SELECT TOP 1 TimeKey FROM HinvChangeLog ORDER BY TimeKey ASC
Under good conditions I would expect this to return a date-time value that is no more than 37 days old, give or take some hours. The maintenance task is set to retain 30 days worth of data and it runs every 7 days. Honestly I don’t know what I was anticipating… but I can tell you what I found!
The data in the HinvChangeLog was dating back as far as November 2018. Keeping in mind I was doing this cleanup in late July of 2019 I determined that I had more than 37 days worth of data.

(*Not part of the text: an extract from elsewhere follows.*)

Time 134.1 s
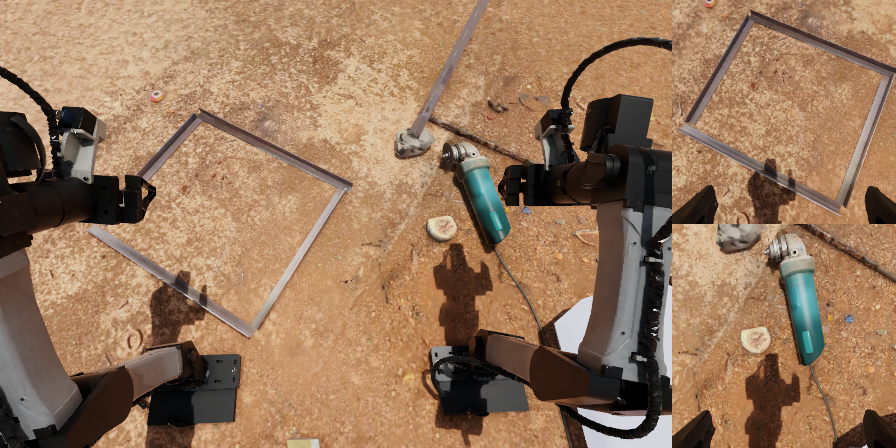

Cleanup! Cleanup! But how?
My first thought at this point is to check the logs. Specifically, I checked smsdbmon.log on the site server. This log did show the failure happening, but that was about as much information as it showed. It appeared to be running the maintenance task for an hour and then forcing it to stop. Now, this task does clean up various other tables. All the other bits of cleanup were succeeding, but the HinvChangeLog cleanup specifically was failing.
In order to get a lot more information on what is really going on with this cleanup task I cranked up the logging a bit. For this I jumped over to a lab environment.
The above registry settings are universal to all SCCM components. The two Archive related settings are awesome to have enabled and they have minimal overhead. You can simply specify a path in ArchivePath, and flip ArchiveEnabled over to 1. Now you will start retaining 10 timestamped log files which will greatly assist any troubleshooting efforts.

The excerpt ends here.